The whole thing confuses me and I'm simply trying to sort it out.
It's of particular interest because the other baldness drug, minoxidil,
can have effects on GABA too. It increases intracellular calcium which
can induce NMDA-type glutamate receptors to suppress GABA function. It
comes with a generic warning not to use it if you have ringing in your
ears (glutamate, perhaps?). Of particular worry for sufferers of TMJ,
minoxidil upregulates VEGF - arguably the worst angiogenic factor you
can use to replace ephrin (baldness is a form of osteoporosis which
occurs when an overactivated androgen receptor produces too much TGF-B
and somehow knocks out ephrin and BMP-7 expression). As a form of
arthritis, TMJ pain is sustained, in part, by VEGF overexpression. The
joint pain disturbs sleep and nearby nerves, etc., etc.

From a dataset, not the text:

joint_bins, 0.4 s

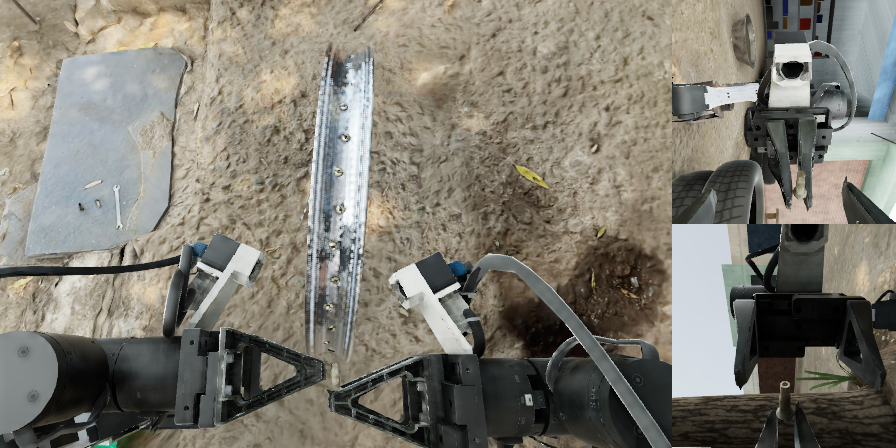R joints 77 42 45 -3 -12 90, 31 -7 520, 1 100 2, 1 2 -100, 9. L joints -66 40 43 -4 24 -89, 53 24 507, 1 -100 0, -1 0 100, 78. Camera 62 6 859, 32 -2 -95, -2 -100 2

While I have you here, can you comment on the impact of insulin
resistance and/or proteasome inhibition on GABA receptor function?
Insulin resistance increases with age and certain forms of TMJ are more
common among diabetics. I'm looking at proteasome inhibition to pump up
some bone morphogenic proteins but I'm concerned about secondary effects.
>> I have communicated with people who took even low dose finasteride
and
> > experienced, consistently, very palpable differences in the way they
> > felt while drinking.
>> I can certainly believe this - both substances act at the GABA-A
> receptor, and the phenomenon of being drunk shows just how little the
> system needs to be perturbed in order to feel very weird indeed. If
> you're simultaneously altering the levels of another substance acting at
> the same receptor, I would expect strong subjective differences in the
> experience. Alcohol and allopregnanolone would interact differentially
> depending on the subunit composition of the receptor itself (i.e. the
> different variants of the elements forming the channel). In that case,
> changing both factors simultaneously would have different effects in
> different parts of the brain (e.g. synergistic inhibition in one region,
> partial antagonism in others) and would alter the sensation hugely I
> think.
Can you explain how finasteride acts at GABA(A)? I thought it merely
affected it through allopregnanolone/thDOC synthesis? I'm also curious
how alcohol affects GABA. Does ethanol bind directly? It's always
given me headaches. The only research I've been able to find indicates
it lowers the threshold of Substance P release from vanilloid receptors
- another substance not to mix with TMJ. I had thought it acted through
this avenue to aggravate neuralgia. (Also had some strange ups and
downs on DHEA, but I won't go into it.)
> An interesting conversation - why are your posts anonymous, by the way?
I post in less friendly places on the internet sometimes frequented by
your more irritable, obsessive-compulsive personalities - hence my
interest in inhibition.
What's the weather like in Newcastle this time of year? Warming up, I'd
imagine? I had a roommate from there when I was studying at Sydney Uni.